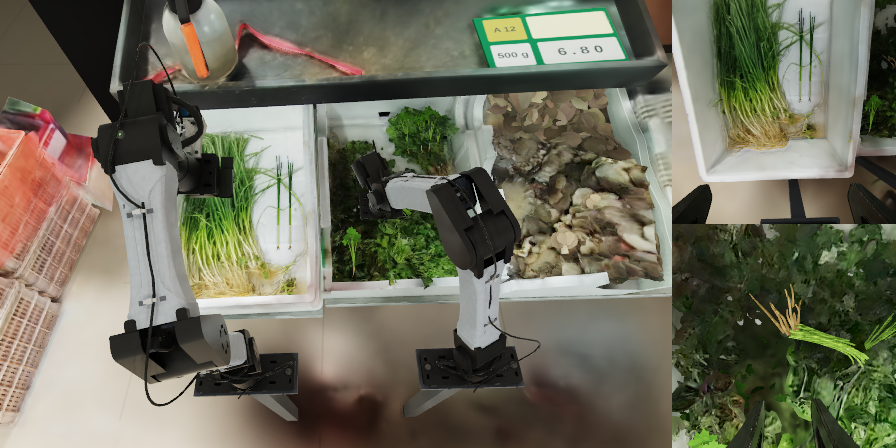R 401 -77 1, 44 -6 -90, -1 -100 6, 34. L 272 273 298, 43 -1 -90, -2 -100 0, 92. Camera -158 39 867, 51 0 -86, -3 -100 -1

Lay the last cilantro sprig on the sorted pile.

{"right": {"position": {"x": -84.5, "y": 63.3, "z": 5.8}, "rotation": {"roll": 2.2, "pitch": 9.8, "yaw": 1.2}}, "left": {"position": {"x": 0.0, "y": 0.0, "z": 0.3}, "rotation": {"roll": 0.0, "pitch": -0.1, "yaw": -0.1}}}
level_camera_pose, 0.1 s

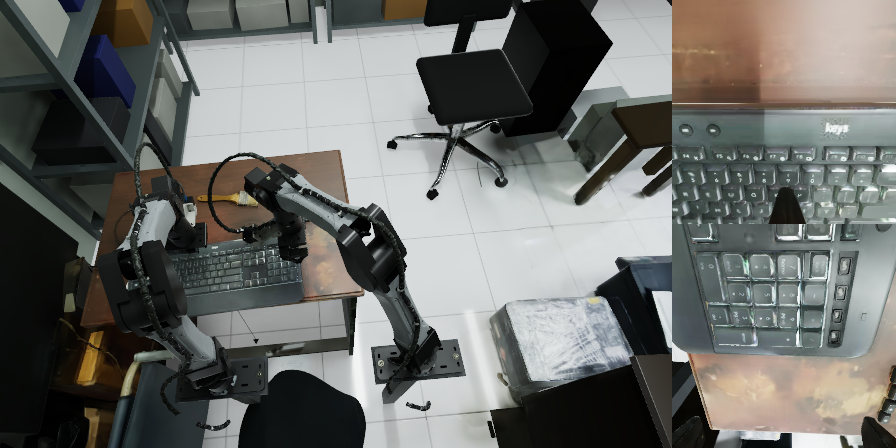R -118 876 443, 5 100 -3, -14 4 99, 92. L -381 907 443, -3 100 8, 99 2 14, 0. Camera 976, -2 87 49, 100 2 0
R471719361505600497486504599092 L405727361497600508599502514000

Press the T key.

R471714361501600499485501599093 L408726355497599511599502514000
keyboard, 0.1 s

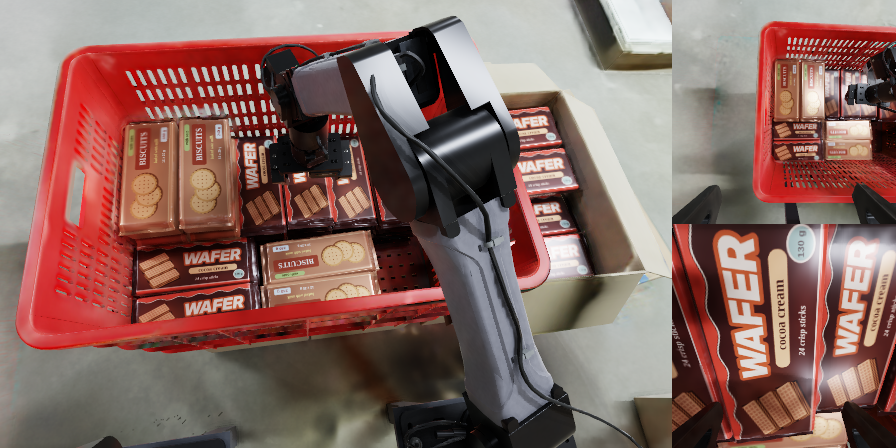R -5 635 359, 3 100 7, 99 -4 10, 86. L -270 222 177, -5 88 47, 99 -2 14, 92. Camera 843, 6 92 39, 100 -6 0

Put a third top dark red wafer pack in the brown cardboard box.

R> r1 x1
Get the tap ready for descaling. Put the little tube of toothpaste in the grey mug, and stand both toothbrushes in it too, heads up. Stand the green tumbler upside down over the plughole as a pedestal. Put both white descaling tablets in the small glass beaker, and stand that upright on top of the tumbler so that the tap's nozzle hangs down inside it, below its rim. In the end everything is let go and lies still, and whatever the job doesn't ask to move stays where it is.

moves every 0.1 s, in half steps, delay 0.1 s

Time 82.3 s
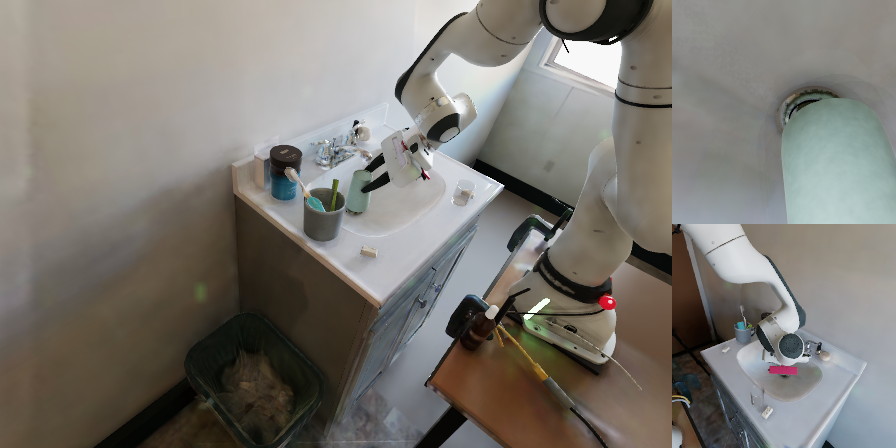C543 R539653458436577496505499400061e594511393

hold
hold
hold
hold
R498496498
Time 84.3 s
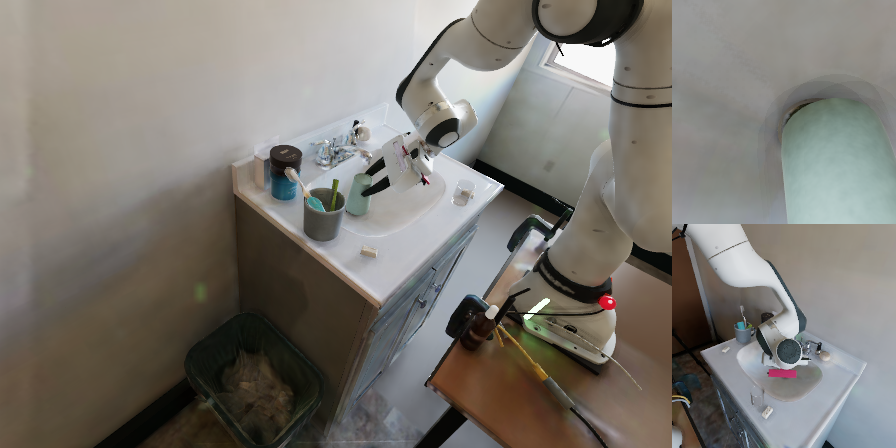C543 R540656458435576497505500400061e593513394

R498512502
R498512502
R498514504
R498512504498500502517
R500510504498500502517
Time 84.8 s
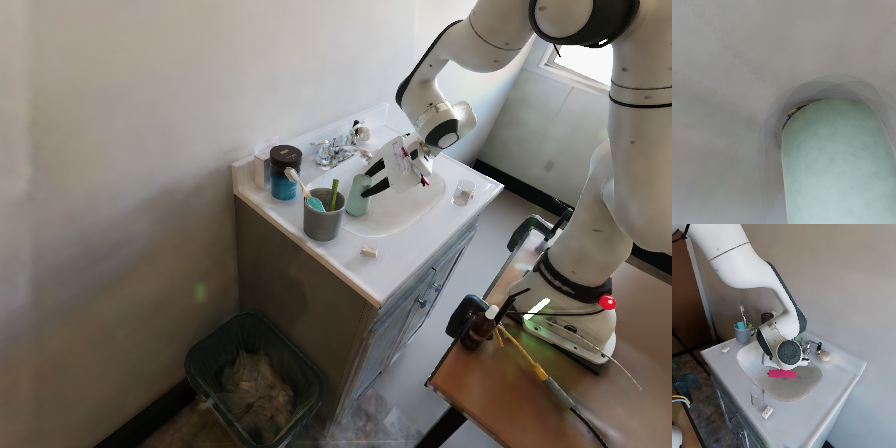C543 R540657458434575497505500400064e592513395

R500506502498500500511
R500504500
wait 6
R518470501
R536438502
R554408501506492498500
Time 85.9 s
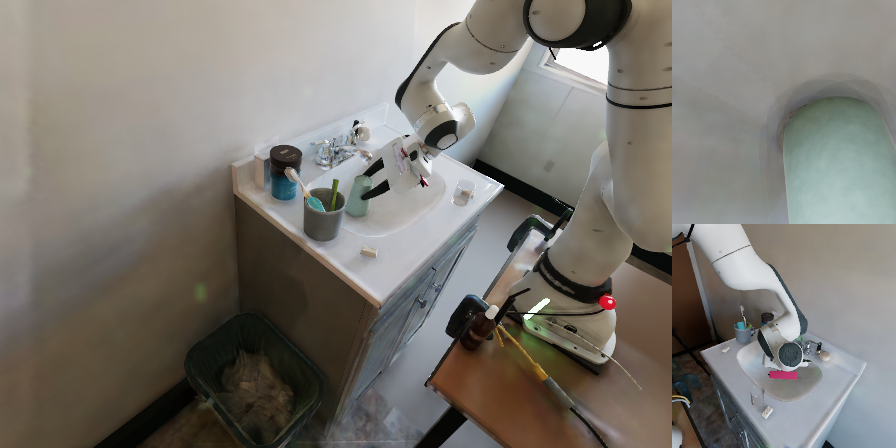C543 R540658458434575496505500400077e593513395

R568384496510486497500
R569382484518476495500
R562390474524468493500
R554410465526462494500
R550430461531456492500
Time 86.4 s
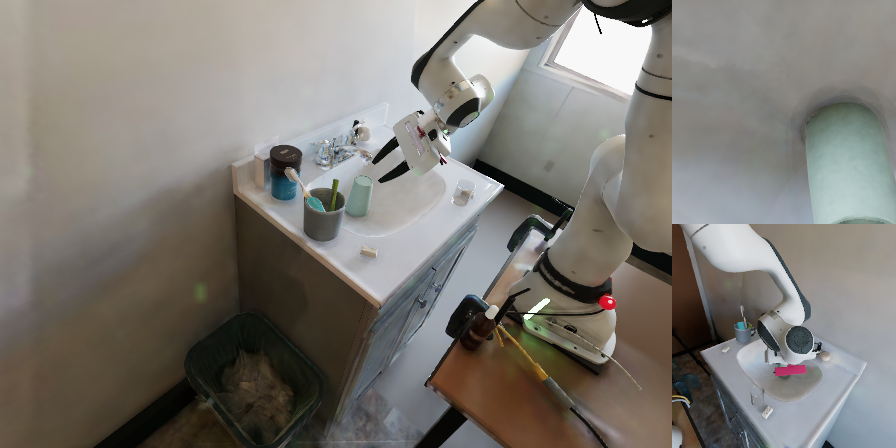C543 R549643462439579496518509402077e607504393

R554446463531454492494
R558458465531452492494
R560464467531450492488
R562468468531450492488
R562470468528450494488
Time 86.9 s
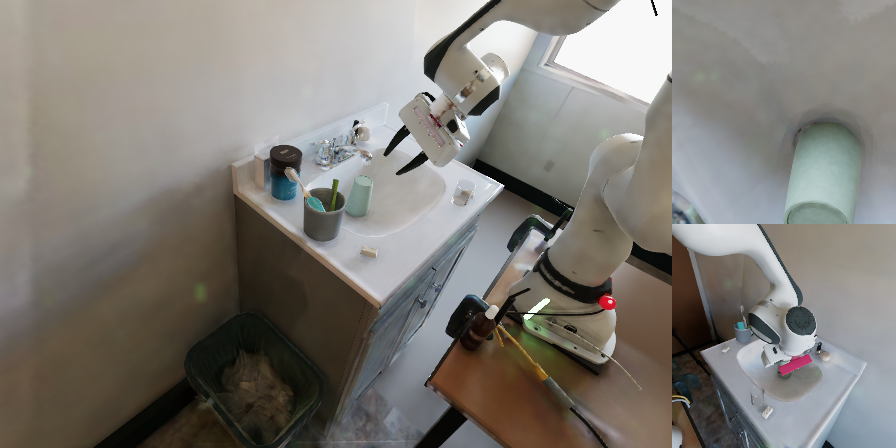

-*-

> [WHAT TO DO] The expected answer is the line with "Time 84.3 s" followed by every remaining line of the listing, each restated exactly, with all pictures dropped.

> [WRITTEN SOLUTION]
Time 84.3 s
C543 R540656458435576497505500400061e593513394

R498512502
R498512502
R498514504
R498512504498500502517
R500510504498500502517
Time 84.8 s
C543 R540657458434575497505500400064e592513395

R500506502498500500511
R500504500
wait 6
R518470501
R536438502
R554408501506492498500
Time 85.9 s
C543 R540658458434575496505500400077e593513395

R568384496510486497500
R569382484518476495500
R562390474524468493500
R554410465526462494500
R550430461531456492500
Time 86.4 s
C543 R549643462439579496518509402077e607504393

R554446463531454492494
R558458465531452492494
R560464467531450492488
R562468468531450492488
R562470468528450494488
Time 86.9 s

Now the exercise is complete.